His baseball career kicked off in 1958 when Davalillo became a minor league pitcher. He played with the Cincinnati Reds as a free agent. He later joined the Jacksonville Suns, where he was awarded the team’s first batting title.
Davalillo first entered the MLB in 1963 when he was signed on to the Cleveland Indians. The Venezuelan native earned a Gold Glove Award during his five seasons with the team. He also played an all-star game with them in 1965.
He went on to play with the California Angels in 1968 before transferring to the St. Louis Cardinals the following year. Overall, he would play for half a dozen teams. His first World Series championship came in 1971 while he was playing for the Pittsburgh Pirates against the Boston Orioles.
Two years later, he was transferred to the Oakland Athletics. The team went on to beat the New York Mets in 1973 during his first season with the team. He was released the following year.
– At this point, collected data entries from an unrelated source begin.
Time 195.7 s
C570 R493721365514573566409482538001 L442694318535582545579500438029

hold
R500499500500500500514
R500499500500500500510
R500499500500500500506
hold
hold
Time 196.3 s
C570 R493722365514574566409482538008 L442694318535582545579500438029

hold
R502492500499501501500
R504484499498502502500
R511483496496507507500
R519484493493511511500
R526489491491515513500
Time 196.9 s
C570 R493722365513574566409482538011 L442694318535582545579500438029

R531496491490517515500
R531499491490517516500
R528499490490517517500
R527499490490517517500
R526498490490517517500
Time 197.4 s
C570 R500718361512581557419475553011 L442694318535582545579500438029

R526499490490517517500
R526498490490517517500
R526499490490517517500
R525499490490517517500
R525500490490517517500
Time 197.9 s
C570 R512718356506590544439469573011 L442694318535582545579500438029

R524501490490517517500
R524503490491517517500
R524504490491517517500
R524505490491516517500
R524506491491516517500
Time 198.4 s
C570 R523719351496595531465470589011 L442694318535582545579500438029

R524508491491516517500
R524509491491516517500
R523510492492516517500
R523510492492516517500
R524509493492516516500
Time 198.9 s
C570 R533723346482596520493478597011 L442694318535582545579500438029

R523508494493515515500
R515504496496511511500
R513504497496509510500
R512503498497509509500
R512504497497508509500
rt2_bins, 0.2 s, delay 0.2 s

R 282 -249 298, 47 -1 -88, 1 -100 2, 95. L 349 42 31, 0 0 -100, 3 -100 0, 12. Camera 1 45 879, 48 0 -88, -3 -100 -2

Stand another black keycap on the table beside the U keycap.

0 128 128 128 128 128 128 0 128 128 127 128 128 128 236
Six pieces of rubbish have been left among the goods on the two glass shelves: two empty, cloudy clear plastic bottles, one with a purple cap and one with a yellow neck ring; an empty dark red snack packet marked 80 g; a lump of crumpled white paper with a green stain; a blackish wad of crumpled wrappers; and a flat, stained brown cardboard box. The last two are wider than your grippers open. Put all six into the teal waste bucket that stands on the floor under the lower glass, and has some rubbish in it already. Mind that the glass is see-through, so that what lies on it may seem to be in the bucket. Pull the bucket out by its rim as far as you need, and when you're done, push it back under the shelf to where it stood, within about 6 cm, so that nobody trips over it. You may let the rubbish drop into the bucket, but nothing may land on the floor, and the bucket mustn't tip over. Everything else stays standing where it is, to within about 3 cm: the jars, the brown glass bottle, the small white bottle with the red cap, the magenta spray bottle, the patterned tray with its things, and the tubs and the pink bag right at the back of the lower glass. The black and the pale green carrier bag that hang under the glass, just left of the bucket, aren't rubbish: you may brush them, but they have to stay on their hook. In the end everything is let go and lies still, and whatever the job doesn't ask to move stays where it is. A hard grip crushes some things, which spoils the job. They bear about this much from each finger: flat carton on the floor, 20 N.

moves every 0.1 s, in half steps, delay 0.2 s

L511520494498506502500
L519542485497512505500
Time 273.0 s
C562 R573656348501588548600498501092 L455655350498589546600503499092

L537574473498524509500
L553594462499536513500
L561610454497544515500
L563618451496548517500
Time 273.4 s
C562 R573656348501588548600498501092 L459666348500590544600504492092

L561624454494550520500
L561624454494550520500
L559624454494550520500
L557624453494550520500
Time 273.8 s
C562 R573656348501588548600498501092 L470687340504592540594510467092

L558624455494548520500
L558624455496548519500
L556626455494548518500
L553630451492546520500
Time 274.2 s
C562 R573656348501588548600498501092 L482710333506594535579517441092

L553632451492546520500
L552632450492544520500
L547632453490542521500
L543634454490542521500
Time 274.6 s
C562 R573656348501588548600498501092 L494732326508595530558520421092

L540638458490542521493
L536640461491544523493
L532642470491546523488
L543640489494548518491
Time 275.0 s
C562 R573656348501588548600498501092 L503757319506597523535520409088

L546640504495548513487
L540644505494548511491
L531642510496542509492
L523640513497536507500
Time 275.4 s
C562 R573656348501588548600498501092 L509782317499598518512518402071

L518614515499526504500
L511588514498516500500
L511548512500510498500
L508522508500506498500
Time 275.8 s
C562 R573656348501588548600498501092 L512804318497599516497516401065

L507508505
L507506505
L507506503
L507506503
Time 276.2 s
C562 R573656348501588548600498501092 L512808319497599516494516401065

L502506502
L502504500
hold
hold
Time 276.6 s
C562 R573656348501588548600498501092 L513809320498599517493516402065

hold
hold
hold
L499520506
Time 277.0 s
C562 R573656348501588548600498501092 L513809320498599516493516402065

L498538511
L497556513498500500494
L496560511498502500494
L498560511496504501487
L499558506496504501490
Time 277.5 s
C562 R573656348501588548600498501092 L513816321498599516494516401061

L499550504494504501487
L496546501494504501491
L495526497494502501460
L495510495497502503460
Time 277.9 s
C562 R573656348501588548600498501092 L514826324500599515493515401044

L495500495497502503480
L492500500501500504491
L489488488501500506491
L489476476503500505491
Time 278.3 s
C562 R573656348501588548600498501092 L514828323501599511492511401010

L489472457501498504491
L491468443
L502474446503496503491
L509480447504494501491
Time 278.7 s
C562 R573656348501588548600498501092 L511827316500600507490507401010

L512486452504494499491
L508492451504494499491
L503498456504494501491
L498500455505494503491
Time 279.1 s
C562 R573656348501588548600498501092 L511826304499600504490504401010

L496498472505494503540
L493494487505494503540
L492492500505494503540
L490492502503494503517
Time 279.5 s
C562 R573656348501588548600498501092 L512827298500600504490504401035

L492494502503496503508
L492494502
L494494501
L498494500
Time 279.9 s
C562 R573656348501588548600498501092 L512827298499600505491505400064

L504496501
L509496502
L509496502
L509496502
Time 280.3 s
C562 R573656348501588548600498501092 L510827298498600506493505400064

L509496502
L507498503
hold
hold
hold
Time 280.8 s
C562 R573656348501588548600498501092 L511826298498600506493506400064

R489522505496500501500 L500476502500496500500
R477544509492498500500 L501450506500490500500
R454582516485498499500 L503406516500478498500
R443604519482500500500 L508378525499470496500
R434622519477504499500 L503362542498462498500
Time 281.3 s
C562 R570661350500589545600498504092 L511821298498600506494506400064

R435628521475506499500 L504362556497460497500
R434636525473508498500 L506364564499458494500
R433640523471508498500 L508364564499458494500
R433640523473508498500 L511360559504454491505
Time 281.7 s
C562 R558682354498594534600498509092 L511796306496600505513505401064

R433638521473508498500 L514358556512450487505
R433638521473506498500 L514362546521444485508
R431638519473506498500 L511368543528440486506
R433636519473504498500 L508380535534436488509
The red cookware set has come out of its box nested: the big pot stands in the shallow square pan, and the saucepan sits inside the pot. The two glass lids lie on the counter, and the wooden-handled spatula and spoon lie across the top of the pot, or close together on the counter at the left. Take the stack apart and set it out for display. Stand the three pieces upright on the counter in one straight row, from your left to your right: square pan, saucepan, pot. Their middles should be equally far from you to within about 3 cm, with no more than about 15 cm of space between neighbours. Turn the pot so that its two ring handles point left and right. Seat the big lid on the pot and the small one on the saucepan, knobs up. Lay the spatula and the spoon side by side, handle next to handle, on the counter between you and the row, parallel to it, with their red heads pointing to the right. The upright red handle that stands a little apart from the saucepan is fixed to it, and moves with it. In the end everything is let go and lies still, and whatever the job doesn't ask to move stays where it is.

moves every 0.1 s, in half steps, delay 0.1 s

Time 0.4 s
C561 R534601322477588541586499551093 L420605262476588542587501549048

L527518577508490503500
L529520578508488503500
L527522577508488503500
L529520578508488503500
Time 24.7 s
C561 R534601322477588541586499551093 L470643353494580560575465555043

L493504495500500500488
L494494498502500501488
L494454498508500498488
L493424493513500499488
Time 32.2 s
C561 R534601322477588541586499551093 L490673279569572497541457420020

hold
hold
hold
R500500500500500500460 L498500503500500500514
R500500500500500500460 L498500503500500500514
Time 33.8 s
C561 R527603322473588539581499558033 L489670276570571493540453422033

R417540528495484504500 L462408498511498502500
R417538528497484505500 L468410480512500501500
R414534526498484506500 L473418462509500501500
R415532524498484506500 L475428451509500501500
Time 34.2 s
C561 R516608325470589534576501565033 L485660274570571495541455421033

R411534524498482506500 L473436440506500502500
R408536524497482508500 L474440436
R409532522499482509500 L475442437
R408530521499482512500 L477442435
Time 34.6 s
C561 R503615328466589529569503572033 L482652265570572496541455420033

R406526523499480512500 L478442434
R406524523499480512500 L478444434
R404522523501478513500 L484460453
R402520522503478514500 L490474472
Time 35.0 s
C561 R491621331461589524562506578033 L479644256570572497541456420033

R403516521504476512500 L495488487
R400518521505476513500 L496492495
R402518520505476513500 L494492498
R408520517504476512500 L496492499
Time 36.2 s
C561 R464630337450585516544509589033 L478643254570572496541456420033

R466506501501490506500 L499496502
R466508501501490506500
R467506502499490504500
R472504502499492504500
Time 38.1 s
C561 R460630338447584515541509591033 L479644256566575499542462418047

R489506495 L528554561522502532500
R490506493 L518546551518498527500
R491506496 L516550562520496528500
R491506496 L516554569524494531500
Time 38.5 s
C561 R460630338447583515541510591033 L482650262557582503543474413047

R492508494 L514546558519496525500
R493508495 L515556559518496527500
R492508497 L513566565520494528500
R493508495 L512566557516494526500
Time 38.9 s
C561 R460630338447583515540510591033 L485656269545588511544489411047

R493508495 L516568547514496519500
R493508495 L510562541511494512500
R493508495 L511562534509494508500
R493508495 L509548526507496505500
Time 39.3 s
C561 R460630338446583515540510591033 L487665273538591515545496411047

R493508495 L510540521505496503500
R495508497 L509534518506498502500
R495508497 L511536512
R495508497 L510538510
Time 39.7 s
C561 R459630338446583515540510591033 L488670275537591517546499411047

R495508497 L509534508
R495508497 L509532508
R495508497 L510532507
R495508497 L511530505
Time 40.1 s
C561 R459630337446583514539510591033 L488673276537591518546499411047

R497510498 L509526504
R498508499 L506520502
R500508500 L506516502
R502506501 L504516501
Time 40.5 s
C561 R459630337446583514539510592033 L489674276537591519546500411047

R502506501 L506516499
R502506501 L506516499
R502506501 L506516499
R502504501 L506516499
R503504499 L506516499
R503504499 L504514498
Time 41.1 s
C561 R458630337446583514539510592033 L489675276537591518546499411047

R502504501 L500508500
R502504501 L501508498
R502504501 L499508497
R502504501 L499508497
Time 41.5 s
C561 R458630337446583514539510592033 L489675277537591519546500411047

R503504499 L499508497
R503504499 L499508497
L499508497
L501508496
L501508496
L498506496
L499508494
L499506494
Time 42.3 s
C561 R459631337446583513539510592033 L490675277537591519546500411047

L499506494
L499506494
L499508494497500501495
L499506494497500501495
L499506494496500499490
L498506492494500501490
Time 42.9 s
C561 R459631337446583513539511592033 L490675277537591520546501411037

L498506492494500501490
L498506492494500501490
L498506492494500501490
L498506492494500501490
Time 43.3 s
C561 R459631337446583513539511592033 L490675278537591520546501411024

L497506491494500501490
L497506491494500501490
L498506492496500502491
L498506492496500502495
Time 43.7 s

Davalillo then transferred to the Mexican league. He occasionally pitched and maintained a batting average of .384. He played in Mexico for three seasons.
He then returned to the American MLB in 1977 after the LA Dodgers hired him as a reserve. He played with he was released in 1979 before returning to Mexico.
Davalillo played 1,458 games over 16 years. He earned 4,017 at bats and 1,122 hits during his career. He also set records that have yet to be broken after playing in Venezuela in the 1980s. He pitched and batted with his left hand.
Davalillo is survived by his daughter.